Previous Work on Node/Filter Pruning: For node pruning, previous work includes introducing regularization terms based on input weights using group lasso to the loss function (Alvarez & Salzmann, 2016; Wen et al., 2016) and selecting the least important node to drop based on mutual information (Zhang & Qiao, 2010). In CNNs, previous work includes layer-wise pruning such as layer-wise lasso regression on filters (He et al., 2017), and global pruning methods such as pruning filters with the lowest sum of absolute input weights globally (Li et al., 2016), using second-order Taylor expansion to prune unimportant filters (Molchanov et al., 2016; Lin et al., 2018), introducing structured sparsity using a particle filter approach (Anwar et al., 2017), or to repeatedly perform an L1 regularization of the batch normalization layer’s scaling factor in CNNs (Liu et al., 2017).

Previous Work on Iterative Pruning: Most techniques that can perform one-shot pruning can also be applied recursively using iterative pruning. It has been shown that iterative pruning achieves better performance than one-shot pruning (Li et al., 2016). More notably, iterative pruning with reinitialization can reduce parameter counts by over 90% (Frankle & Carbin, 2018). Such iterative pruning methods shed new insight into how more effective pruning approaches might be developed.

Comparison with Similar Work: DropNet iteratively removes nodes/filters with the lowest average post-activation values across all training samples. Similar work to ours includes removing nodes with the highest average percentage of zero activation values across a validation set - Average Percentage of Zeros (APoZ) (Hu et al., 2016), which measures sparsity of a node’s activations. In contrast, DropNet (i) utilizes average magnitude of post-activation values, and (ii) does so over the training set. Another similar metric is to prune channels to a filter using variance of post-activation values (Polyak & Wolf, 2015). DropNet instead prunes the entire filter using average post-activation values.

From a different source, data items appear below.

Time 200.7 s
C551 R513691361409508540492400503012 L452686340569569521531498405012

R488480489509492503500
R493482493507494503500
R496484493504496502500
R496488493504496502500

Comparison with Dropout: Dropout (Srivastava et al., 2014) randomly drops a fraction $p$ of nodes during training, but keeps the entire network intact during test time. DropNet, however, drops nodes/filters permanently during training time and test time.

Our Contributions:

• •

  We propose DropNet, an iterative node/filter pruning approach with reinitialization, which iteratively removes nodes/filters with the lowest average post-activation value across all training samples (either layer-wise or globally) and, hence, reduces network complexity. To the best of our knowledge, our method is the first to prune both MLPs and CNNs based on the average post-activation values of nodes/filters, which utilizes both the information about the input weights as well as the input data to make an informed selection of the nodes/filters to drop.

• •

  DropNet achieves a robust performance across a wide range of scenarios compared to several benchmark metrics. DropNet achieves similar performance to an oracle which greedily removes nodes/filters one at a time to minimise training loss.

• •

  DropNet does not require special initialization of weights and biases (unlike (Frankle & Carbin, 2018)). It is shown in subsequent experiments that a random initialization of the pruned model will do just as well as original initialization. This means the architecture pruned by DropNet can be readily deployed using off-the-shelf machine learning libraries and hardware.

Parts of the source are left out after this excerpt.